HBCUs are NCAA members, but their interests are rarely at the center of the NCAA’s agenda when it comes to who benefits from the billions of dollars that flow from sports.
It really is about money and–to no surprise, given what we’ve discussed here–most of the big money is bounded and controlled.
USAToday follows the money trail annually and just published it’s analysis for 2016. Every year it’s the same story: “the big boys” make and spend a ton of money. Everybody else scrapes by–largely by charging students’ fees and transferring university general funds to athletics.
A school like Texas (Power 5) is rich. A school like North Carolina A&T (HBCU) scrapes by.
So what would you do if you were in charge at a HBCU school?
We know from eons of organizing experience that marginalization and exclusion are powerful incentives for change – organizing to disrupt the system. If the system excludes you–and others like you–then why not get together to redefine rules so that more benefits flow your way?
You could protest the NCAA and push for change. The National Association of Black Colleges and Universities is doing that in an initiative called, “Operation Fair Play.” Learn more in the video below.
https://www.youtube.com/watch?v=L3T0QeYXzVE&feature=youtu.be
But it’s a good bet that the NCAA won’t budge. HBCUs have neither clout nor the numbers to pass favorable reforms. Change would come via free will–of big schools making change because they see it as the right way to go. The odds of that happening are slim and more likely none.
An alternative is to withdraw from the NCAA. Quit. Create a separate conference. Set new rules.
But how do you attract players that way? You can do it by offering something “the big boys” don’t: A SALARY. Offer more than ‘fringe benefits’–scholarships, room and board, and iving allowances. Pay athletes for their services. Make them employees.
They will be athletes first, students, second. That’s what they are now, really (research has shown that to be a reasonable assertion). Just make the relationship explicit and formal.

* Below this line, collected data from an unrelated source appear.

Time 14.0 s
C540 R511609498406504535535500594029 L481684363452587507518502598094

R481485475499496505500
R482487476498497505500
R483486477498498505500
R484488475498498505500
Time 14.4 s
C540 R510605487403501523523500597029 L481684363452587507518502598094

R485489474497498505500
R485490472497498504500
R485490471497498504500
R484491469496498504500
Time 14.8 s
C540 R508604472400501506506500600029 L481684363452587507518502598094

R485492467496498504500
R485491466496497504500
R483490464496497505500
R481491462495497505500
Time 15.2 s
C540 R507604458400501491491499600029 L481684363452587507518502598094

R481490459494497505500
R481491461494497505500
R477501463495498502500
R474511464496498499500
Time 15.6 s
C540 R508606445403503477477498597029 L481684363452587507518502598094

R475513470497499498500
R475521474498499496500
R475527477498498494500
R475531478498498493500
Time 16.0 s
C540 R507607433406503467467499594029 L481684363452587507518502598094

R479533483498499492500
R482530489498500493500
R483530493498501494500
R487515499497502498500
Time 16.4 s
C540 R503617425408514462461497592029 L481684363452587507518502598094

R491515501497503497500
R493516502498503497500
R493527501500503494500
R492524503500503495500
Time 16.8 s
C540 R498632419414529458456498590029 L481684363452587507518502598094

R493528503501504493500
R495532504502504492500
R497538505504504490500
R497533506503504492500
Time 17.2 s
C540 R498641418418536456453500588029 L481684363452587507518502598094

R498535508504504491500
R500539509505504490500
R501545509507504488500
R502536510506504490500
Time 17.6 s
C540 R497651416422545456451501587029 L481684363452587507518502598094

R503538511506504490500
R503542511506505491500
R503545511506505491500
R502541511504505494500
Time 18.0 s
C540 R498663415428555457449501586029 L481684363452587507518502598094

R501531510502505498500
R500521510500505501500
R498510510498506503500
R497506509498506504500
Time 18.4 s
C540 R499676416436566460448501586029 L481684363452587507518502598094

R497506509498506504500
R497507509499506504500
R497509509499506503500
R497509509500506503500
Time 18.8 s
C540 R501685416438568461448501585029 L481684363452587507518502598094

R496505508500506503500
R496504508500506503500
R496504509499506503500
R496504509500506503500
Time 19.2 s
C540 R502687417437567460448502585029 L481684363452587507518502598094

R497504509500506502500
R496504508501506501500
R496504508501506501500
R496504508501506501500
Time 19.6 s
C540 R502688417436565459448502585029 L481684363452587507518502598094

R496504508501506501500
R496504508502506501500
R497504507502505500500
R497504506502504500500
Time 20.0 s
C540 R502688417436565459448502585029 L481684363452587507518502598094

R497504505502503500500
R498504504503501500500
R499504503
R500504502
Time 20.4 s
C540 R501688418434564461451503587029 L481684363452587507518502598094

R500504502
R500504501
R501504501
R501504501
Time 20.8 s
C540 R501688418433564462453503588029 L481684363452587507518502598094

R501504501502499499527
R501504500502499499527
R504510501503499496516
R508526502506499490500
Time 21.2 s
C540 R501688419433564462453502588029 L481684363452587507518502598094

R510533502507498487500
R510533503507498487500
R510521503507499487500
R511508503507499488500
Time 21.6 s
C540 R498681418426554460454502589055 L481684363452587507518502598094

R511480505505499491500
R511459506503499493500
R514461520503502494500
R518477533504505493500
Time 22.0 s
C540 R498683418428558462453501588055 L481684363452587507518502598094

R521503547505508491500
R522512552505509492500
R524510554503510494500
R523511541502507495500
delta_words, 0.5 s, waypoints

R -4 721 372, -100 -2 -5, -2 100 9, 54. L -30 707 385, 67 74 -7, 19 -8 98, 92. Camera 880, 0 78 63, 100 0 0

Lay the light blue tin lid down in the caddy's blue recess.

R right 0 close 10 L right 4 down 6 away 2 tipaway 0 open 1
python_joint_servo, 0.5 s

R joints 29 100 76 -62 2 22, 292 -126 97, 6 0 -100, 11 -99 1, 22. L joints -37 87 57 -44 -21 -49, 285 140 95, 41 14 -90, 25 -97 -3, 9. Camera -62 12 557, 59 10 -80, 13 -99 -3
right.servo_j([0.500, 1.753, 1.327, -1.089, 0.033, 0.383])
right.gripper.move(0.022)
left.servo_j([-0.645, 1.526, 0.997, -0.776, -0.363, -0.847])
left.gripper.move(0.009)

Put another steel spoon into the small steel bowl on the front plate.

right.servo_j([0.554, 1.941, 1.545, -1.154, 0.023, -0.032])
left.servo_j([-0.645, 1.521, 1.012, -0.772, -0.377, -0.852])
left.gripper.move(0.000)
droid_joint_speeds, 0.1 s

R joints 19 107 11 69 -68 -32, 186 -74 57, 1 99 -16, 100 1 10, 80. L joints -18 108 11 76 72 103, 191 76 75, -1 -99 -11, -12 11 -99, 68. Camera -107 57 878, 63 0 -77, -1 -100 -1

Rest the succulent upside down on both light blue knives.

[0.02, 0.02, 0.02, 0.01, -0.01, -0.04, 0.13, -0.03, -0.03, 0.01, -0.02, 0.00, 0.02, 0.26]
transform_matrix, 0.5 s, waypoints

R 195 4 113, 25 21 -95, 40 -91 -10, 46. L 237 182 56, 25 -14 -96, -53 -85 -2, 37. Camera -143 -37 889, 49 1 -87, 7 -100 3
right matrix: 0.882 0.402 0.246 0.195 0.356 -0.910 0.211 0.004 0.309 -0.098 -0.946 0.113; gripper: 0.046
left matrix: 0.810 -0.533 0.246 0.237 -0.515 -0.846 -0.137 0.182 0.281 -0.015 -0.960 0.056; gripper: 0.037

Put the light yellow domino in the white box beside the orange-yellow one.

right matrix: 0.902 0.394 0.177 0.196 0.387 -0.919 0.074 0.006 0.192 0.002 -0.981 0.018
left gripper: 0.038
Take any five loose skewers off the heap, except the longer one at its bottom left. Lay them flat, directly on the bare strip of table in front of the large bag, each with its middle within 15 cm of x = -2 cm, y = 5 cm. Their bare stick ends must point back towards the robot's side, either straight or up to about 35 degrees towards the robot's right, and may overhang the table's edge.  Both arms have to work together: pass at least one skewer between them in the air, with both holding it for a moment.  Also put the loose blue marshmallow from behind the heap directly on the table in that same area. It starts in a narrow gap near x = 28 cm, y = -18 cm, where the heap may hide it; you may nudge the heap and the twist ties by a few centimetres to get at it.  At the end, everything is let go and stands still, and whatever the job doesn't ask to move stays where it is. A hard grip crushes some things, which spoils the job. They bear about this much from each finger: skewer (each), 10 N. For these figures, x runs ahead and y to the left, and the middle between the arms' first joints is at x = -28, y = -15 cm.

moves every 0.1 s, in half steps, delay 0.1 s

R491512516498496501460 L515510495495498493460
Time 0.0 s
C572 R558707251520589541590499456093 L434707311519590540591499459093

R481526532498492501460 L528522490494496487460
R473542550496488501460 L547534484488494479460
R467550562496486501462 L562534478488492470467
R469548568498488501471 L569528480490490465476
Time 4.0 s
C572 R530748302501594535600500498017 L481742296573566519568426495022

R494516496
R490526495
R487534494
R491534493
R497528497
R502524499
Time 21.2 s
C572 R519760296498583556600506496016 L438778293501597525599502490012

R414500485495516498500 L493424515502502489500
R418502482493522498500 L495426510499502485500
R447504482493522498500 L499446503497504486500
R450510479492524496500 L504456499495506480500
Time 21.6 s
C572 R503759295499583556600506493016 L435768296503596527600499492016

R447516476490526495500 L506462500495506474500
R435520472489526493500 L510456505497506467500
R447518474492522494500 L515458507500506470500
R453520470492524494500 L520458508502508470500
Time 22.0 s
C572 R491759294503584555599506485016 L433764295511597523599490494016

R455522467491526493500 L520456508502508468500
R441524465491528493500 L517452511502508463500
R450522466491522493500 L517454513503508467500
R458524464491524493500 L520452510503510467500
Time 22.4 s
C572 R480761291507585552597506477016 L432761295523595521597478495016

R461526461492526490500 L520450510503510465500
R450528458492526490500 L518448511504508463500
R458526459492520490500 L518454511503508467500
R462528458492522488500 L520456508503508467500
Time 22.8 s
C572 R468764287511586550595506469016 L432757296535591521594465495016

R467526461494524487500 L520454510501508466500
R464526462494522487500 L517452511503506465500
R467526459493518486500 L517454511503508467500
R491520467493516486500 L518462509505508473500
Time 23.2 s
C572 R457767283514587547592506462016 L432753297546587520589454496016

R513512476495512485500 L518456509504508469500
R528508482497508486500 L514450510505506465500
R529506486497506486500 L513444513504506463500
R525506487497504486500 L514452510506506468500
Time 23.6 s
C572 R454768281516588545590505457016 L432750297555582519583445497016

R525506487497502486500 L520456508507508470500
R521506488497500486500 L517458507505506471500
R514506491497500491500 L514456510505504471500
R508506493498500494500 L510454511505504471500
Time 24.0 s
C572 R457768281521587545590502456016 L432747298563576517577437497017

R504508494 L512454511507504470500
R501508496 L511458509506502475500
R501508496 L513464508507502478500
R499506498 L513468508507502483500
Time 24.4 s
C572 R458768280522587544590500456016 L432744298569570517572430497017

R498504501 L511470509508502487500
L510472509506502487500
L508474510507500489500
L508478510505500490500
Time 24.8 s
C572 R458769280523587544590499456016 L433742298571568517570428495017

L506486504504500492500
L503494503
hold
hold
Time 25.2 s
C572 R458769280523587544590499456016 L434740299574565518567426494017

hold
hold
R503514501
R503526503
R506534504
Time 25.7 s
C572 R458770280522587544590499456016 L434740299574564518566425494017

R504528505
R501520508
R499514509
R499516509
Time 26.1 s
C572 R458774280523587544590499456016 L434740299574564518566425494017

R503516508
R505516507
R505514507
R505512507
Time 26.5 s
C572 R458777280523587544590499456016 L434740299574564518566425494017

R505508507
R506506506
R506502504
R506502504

Yes, the approach I’ve outlined is a subversion of higher education. But at least it will benefit more athletes, not just some. It will reduce abuse, make the system more just, and well … the threat of doing it might get the NCAA ‘off the schneid,” forcing the Association to evolve its model so that it’s more just and equitable.
I know, I know: none of this has anything to do with the fundamental purpose of higher education. But that horse left the barn long ago.